12/05/2007

"You don't look like the knitting type..."



That's what a man said to me tonight when I was buying some yarn. Is that a compliment or an insult? When I think of someone who knits I think of an older lady in a rocking chair, her lap covered by a quilt, with white hair and glasses. I am glad I don't look like that kind of knitter.... yet anyway... I also think of someone who knits as someone who has people to knit for... family... kids... making something with love to keep someone warm... maybe that is the kind of knitter I want to be thought of as being...

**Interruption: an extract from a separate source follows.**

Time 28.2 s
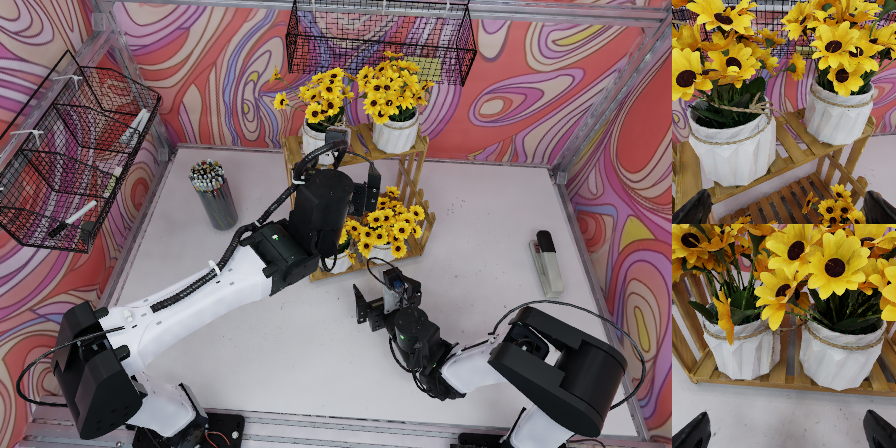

Anyway.... I was so tired last night... I had our first track practice after a long day of teaching and a morning workout. I went to bed last night, my knee feeling stiff, and worrying that I was going to wake up and barely able to walk. So I made a conscious decision to not get up to go to the gym this morning. Surprisingly I woke up and didn't feel overly stiff... so, that's good. I made it through the day and coached again tonight, and feel much more energetic than last night. Coaching was awesome tonight. I have a group of kids who are very coachable... some of the kids are new to the sport and do not know what to expect. We did a lot of conditioning drills and the kids were into it. It's going to be a great season... I may not have as many star throwers as I had last year, BUT... their attitudes are awesome and they are young... so... it is a building year... but I may have a couple of kids who surprise the heck out of people! Fun.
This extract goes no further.